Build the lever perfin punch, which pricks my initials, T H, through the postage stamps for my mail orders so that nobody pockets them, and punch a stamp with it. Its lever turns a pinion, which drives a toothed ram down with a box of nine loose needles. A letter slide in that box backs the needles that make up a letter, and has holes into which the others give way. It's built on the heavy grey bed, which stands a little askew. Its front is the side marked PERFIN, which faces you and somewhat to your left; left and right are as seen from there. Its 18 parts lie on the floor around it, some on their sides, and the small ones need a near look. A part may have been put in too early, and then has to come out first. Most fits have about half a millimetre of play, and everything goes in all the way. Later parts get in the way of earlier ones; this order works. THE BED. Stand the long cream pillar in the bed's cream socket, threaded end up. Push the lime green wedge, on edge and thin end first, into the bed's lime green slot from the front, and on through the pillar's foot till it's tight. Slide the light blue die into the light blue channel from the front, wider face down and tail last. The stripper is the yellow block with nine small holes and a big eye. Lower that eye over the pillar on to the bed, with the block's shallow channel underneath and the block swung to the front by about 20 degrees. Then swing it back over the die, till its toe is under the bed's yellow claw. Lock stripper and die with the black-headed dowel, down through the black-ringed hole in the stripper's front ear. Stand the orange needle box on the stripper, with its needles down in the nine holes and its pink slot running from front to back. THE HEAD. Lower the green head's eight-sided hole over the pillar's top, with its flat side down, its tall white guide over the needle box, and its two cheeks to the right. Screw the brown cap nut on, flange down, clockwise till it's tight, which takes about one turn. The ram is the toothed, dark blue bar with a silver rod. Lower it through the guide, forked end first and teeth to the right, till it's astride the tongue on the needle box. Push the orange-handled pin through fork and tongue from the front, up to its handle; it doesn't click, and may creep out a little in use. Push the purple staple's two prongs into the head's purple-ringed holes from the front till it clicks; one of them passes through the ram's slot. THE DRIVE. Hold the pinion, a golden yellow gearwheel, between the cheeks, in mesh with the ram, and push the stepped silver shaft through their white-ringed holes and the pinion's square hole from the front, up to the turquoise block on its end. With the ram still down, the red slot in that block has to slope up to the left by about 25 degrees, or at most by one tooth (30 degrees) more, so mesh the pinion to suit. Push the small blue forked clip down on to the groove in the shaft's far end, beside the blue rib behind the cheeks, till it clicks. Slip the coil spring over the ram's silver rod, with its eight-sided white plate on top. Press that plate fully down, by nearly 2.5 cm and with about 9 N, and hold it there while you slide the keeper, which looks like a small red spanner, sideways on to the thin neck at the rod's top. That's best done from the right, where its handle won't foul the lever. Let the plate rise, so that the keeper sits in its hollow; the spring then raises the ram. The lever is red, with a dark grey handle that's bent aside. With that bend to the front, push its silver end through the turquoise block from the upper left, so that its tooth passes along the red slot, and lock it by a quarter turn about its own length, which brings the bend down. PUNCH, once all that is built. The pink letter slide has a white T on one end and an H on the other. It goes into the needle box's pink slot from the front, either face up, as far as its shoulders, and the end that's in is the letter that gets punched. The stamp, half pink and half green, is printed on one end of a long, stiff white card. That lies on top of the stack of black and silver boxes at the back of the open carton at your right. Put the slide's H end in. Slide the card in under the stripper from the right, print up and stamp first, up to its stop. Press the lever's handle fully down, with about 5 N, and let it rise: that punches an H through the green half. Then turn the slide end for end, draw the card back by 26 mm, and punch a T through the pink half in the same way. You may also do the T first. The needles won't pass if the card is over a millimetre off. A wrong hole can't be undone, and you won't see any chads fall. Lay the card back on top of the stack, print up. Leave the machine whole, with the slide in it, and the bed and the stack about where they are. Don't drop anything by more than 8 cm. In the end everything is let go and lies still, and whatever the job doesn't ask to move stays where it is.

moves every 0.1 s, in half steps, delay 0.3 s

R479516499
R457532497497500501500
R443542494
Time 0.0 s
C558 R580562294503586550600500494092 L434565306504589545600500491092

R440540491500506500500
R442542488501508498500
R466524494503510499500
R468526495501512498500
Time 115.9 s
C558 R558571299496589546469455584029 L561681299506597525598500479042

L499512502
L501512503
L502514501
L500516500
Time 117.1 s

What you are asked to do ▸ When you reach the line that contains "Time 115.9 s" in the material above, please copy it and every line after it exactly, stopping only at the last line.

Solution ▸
Time 115.9 s
C558 R558571299496589546469455584029 L561681299506597525598500479042

L499512502
L501512503
L502514501
L500516500
Time 117.1 s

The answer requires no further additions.